Hour of the Wolf

Hour of the Wolf ★★★★

As Bergman's foray into the horror genre, Hour of the Wolf is extremely patient with its buildup to the climax, where all-out absurdism finally comes to claim the ultimate horror status of this largely meditative take on trauma, guilt as well as the draining nature of being an "artist". It may not be Bergman's most acclaimed work, but it's for sure worth checking out simply for the pure curiosity of seeing Bergman doing his version of an anti-horror that's simply unrepeatable in cinema history.

Hour of the Wolf is highly symbolic with its cryptic messages, as is the case with most of Bergman's filmography. In this unassuming tale with sinister undercurrents, a painter, Johan, who live on an isolated island with his wife, is constantly tormented by painful memories both in vivid dreams, and in reality in the form of a group of rich castle-dwellers who seem to harbor sinister intentions. We are only provided with glimpses of scattered clues regarding the nature of such fear, from childhood abuses, to an older lover Johan still cares about. Max von Sydow was such a formidable presence in this deeply intimate character study, as he executed those complicated emotions with his admirable acting chops and immense personal charms.
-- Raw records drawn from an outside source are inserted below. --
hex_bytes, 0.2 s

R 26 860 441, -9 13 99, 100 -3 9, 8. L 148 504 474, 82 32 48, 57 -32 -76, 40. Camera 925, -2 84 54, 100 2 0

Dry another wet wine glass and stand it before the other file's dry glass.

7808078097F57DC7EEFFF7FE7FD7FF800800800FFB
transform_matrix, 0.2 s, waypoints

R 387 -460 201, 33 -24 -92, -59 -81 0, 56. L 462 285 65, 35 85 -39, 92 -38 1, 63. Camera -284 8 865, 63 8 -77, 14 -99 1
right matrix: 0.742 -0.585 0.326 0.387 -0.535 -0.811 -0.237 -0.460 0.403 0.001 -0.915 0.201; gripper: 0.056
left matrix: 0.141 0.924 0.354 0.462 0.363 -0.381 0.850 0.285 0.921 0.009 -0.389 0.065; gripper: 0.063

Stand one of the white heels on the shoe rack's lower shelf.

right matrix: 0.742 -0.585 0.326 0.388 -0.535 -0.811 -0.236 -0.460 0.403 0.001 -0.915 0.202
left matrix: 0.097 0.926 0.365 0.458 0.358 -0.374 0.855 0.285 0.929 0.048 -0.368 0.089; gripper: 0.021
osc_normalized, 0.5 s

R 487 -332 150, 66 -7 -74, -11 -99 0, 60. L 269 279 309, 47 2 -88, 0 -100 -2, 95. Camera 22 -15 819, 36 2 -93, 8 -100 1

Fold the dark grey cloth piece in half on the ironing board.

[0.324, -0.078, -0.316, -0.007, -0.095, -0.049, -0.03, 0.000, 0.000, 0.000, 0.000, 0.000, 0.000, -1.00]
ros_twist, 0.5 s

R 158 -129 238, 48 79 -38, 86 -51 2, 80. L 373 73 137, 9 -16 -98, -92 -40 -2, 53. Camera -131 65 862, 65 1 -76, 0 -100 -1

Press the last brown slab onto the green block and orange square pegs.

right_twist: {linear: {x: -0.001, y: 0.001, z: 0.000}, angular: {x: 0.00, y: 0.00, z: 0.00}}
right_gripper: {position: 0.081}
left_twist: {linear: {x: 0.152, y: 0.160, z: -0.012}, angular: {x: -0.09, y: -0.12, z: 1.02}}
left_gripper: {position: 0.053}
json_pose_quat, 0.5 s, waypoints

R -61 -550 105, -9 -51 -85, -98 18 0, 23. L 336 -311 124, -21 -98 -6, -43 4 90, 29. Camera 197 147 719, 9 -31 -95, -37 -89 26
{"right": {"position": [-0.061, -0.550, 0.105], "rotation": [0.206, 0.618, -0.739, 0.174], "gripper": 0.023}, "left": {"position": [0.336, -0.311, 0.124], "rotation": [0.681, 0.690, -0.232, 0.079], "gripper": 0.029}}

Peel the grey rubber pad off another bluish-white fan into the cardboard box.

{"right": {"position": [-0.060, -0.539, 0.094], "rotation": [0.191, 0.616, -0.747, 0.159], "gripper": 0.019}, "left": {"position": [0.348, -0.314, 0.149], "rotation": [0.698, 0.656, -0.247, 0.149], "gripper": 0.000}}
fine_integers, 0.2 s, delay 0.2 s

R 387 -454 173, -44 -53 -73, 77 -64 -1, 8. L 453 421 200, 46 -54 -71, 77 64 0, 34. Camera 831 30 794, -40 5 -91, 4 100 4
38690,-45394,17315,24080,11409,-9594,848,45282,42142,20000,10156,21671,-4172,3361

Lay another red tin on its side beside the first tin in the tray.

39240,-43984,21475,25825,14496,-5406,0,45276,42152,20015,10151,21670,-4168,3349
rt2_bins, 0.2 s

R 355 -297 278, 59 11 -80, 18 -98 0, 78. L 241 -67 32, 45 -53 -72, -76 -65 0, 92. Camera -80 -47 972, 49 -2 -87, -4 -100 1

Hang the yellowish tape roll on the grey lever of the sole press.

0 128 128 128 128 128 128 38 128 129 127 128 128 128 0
Hour of the Wolf is not a traditional horror classic by any sense, as there aren't really many elements of gore, murder or jump scare that are characteristic of such genre. Instead it's still pretty much within Bergman's comfort zone, namely a highly philosophical, thoughtful experience that deals with human conditions, albeit this time with more nightmarish absurdism to shake things up a bit, or a lot. Highly recommended.